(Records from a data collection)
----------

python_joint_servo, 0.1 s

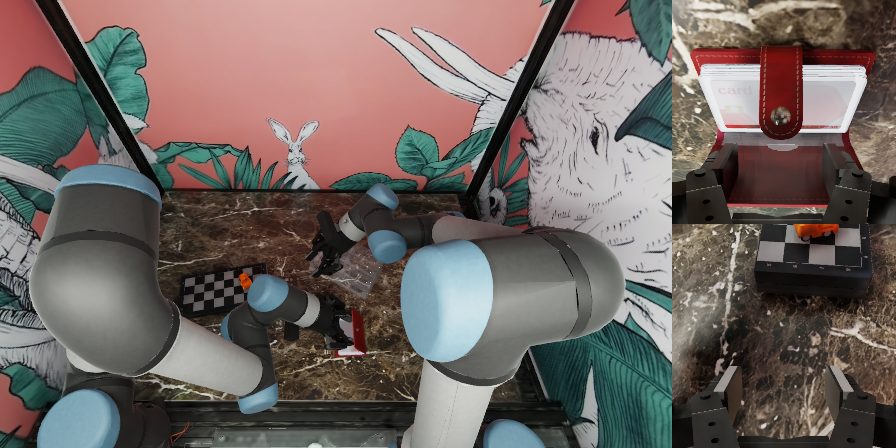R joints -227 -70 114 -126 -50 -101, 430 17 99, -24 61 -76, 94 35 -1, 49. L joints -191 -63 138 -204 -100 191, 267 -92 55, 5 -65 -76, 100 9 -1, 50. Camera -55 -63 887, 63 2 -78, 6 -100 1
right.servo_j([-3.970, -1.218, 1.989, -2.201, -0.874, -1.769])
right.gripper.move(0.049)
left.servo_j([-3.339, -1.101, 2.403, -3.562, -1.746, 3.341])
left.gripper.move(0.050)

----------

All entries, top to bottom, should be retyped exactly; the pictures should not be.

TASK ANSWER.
python_joint_servo, 0.1 s

R joints -227 -70 114 -126 -50 -101, 430 17 99, -24 61 -76, 94 35 -1, 49. L joints -191 -63 138 -204 -100 191, 267 -92 55, 5 -65 -76, 100 9 -1, 50. Camera -55 -63 887, 63 2 -78, 6 -100 1
right.servo_j([-3.970, -1.218, 1.989, -2.201, -0.874, -1.769])
right.gripper.move(0.049)
left.servo_j([-3.339, -1.101, 2.403, -3.562, -1.746, 3.341])
left.gripper.move(0.050)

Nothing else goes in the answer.